From the perils of buying a business with pending lawsuits to the strategies that pave the way to successful sales, this guide has traversed the full spectrum of selling a business under the cloud of litigation. We’ve uncovered the financial and reputational consequences, the legal obligations and disclosures, and the crucial steps of managing risks, navigating sales processes, and understanding successor liability. Armed with these insights, may you sail confidently into the future, steering your business sales to favorable shores. Contact J. Muir & Associates today to see how we can further help you navigate a potential business sale with a pending lawsuit in the pipeline!

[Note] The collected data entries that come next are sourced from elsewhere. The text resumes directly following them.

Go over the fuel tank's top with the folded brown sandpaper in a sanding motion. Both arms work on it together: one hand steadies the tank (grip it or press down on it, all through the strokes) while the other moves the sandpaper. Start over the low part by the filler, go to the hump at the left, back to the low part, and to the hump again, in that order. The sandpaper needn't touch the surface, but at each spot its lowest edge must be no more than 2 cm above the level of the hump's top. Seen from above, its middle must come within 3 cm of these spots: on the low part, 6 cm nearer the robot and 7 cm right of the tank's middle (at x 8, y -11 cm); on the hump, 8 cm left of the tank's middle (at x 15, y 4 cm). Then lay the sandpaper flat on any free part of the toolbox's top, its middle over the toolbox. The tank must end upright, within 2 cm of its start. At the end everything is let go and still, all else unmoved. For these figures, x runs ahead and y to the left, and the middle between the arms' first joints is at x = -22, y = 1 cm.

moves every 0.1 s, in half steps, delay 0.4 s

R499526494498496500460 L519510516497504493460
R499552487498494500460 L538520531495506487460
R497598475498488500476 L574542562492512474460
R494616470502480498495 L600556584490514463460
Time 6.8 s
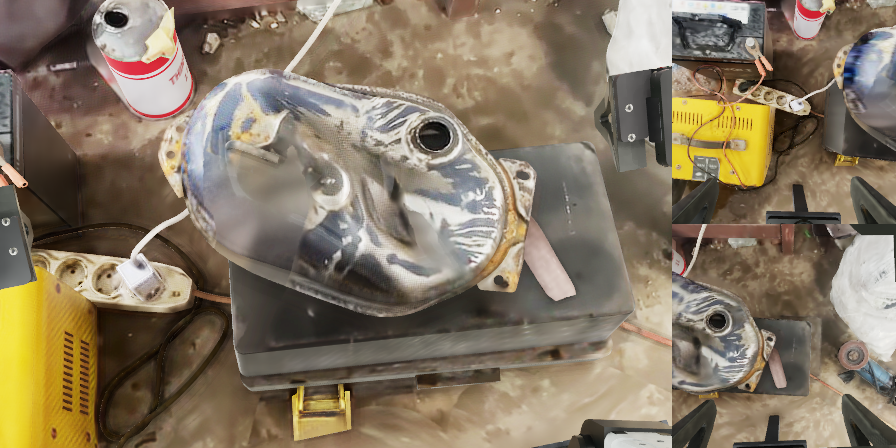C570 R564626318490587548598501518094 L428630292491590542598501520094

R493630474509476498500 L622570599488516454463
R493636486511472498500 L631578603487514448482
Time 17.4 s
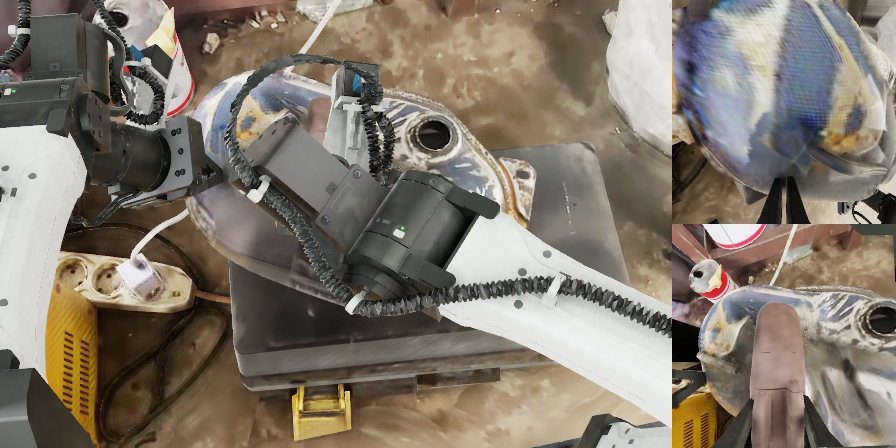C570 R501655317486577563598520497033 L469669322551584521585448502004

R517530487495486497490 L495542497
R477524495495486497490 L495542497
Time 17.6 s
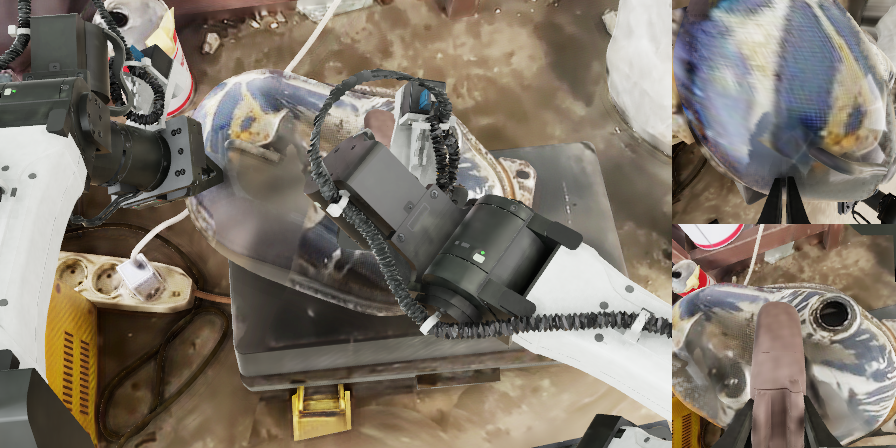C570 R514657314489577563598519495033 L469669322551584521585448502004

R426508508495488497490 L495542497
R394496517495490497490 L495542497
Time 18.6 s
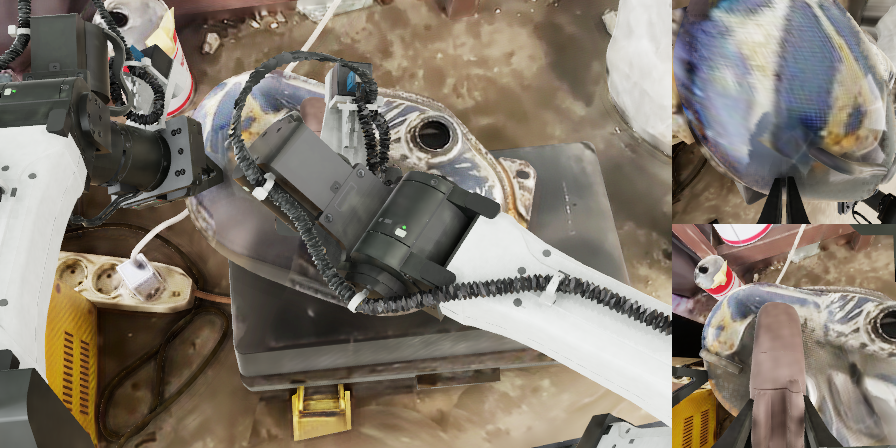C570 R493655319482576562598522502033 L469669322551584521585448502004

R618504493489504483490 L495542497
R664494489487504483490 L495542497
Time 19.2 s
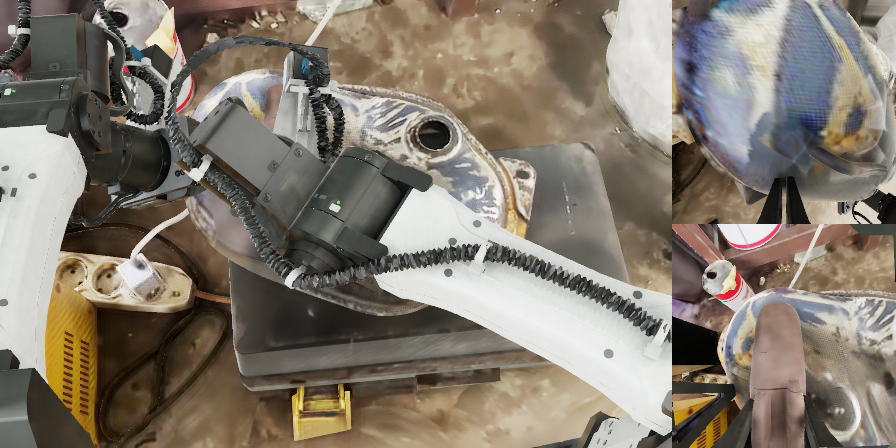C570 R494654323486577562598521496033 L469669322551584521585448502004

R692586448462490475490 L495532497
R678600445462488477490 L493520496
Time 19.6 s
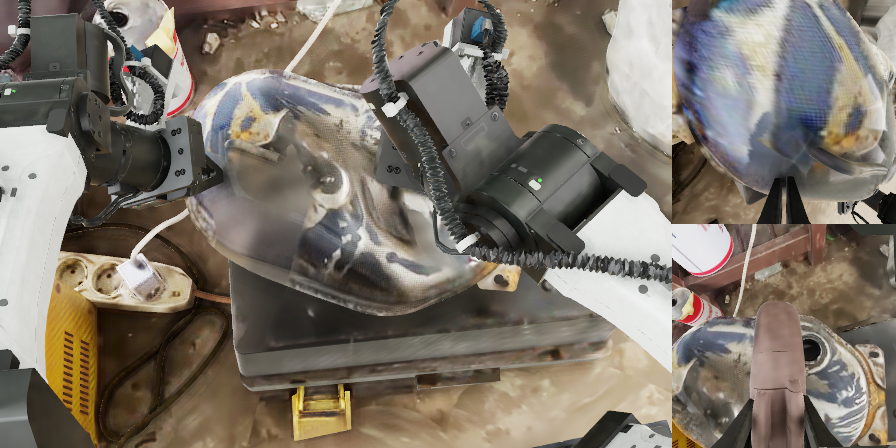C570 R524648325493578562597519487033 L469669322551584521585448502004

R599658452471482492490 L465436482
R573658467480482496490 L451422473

Frequently Asked Questions


Can you sell a company with a pending lawsuit?

Yes, it is possible to sell a company with a pending lawsuit through strategic planning, transparent communication with shareholders, and expert guidance.


Can someone sue you for selling their product?

Yes, someone can sue you for copyright infringement if you sell their product without permission. It’s important to be aware of copyright laws to avoid legal consequences.


What happens to debts when a business is sold?

When a business is sold, the debts can generally be handled in one of three ways: the seller can pay off the debt before the closing, the buyer can assume the debt or the debt can be paid at closing through escrow from the seller’s proceeds. This allows for a smooth transition of financial obligations during the sale.


What happens when someone sues a business?

When someone sues a business, the business will have to be served with a process so that the court can have jurisdiction over it and make a decision on the case. This can result in the business being liable, ordered to pay damages, or taking other actions as per the court’s decision.


Can a business still be sold if there is a pending lawsuit against it?

Yes, a business can still be sold with a pending lawsuit, but it requires careful legal navigation and potential adjustments to the sale structure and valuation to account for the risk involved.